Pek çoğumuzun Sims serisi ile tanışıklığı oldukça geriye dayandığına eminim. Sanal bebeklerin gazete kuponu karşılığında dağıtıldığı bir ülkede, hayatının tamamında kontrol sahibi olduğumuz sanal bir insanın (Nam-ı diğer Sim’lerin) ilgi görmemesi şaşırtıcı olurdu.
Yıllar içerisinde Sims serisi de her yeni oyununda yenilenip gelişerek karşımıza çıktı. Şimdi ise bu seri dördüncü oyunuyla karşımızda. Bu inceleme yazımızda bizler de, oyun ile ilgili artı ve eksileri masaya yatırıp sizlerle paylaşmaya çalışacağız.
Hazırsanız girişi çok uzatmadan esas konuya giriyorum.
Sims Evrenine Hoşgeldiniz! Lütfen Gerçek Hayatınızı Kapı Girişinde Bırakınız
Oyun açıldığı andan itibaren, daha hiçbir Sims oyununu oynamadıysanız dahi yepyeni bir evrene girdiğinizi hissediyorsunuz. Oyun ilk andan itibaren elinizden tutuyor ve sizi, daha sonraları can sıkıcı bir hal alacak olan bir tutorial eşliğinde, karakter yaratma ekranına götürüyor.
Karakter yaratma ekranıyla ilgili bir iki şey söylemekte yarar var.
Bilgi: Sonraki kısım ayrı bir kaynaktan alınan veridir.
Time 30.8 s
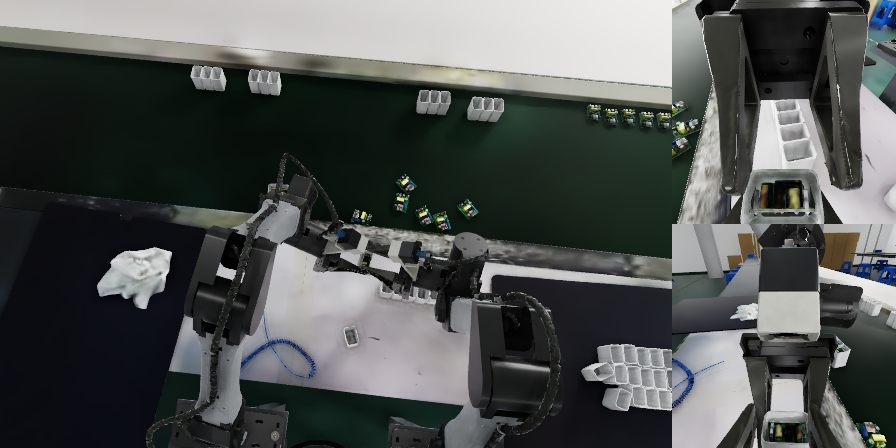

Bir kere Sims 4, karakter yaratma seçeneği konusunda önceki oyunları fersah fersah geride bırakmış. Bu ekranda yaratacağınız Sim’inizin fiziksel özellikleri ve karakter özelliklerini şekillendiriyorsunuz ve hayat gayesini de seçiyorsunuz.
Fiziksel özellikleri yapılandırmak eğer bu tip konularda takıntılıysanız saatlerinizi alabiliyor. Karakterinizin her yerini çekiştirip özelliklerini değiştirebiliyorsunuz. Ancak bu derece çeşitlendirmenin bir sıkıntısı da kontrollere kolayca alışamıyor olmanız. Yanlışlıkla yaptığınız bir değişikliği nasıl yaptığınızı anlayıp geri almanız bile bazen dakikalarınızı alabiliyor.
Karakter özelliklerinizi yapılandımak ise çok daha rahat, keyifli ve basit. Sim’iniz için bir hayat gayesinin yanında birkaç adet de “Trait” seçiyorsunuz. Bu sayede Sim’inizi sanatçı ruhlu bir Sim yapmak da mümkün, sporcu ve atletik bir Sim yapmak da. Seçenekleriniz oldukça çeşitli ve hayat gayenizin de alt dalları var. Örneğin sanatçı ruhlu bir Sim yarattığınızda yazar, ressam ya da müzisyen gibi bir de alt dal seçiyorsunuz. Ben yazar özelliklerine sahip ve yalnızlığı seven bir Sim yaratıp oyuna giriş yaptım.
Evsiz Sim Olur mu? Olmuyor…
Bu yazıyı yazabilmek için oyuna başladığımda, farklı bir şey denemek isteyip evsiz bir sim yapmak istedim. Ancak malesef ki bu mümkün değil. Alengirli yöntemlerle bu iş mümkünse bile ben beceremedim. Halbuki evsiz bir sokak müzisyeni olarak işe başlayıp yukarı tırmanmak ilginç olabilirdi. Neyse, nerede kalmıştık?
İlk Sim’imi yarattıktan sonra mahalle ve ev seçmem için oyun beni yönlendirmeye başladı. Yine tutorial eşliğinde bir takım temel bilgiler anlatılıyor, ancak buradan sonra tutorial biraz sinir bozucu olmaya başlıyor. Bunun sebebi biraz da tutorial ile verilen bilgilerin git gide alakasızlaşması ve çıkan pop up’ların da tatsız olması. Tutorial’ları kapatmaya da oyun izin vermediğinden, en azından bir kez bu tutorial’a katlanmak durumunda kalıyorsunuz.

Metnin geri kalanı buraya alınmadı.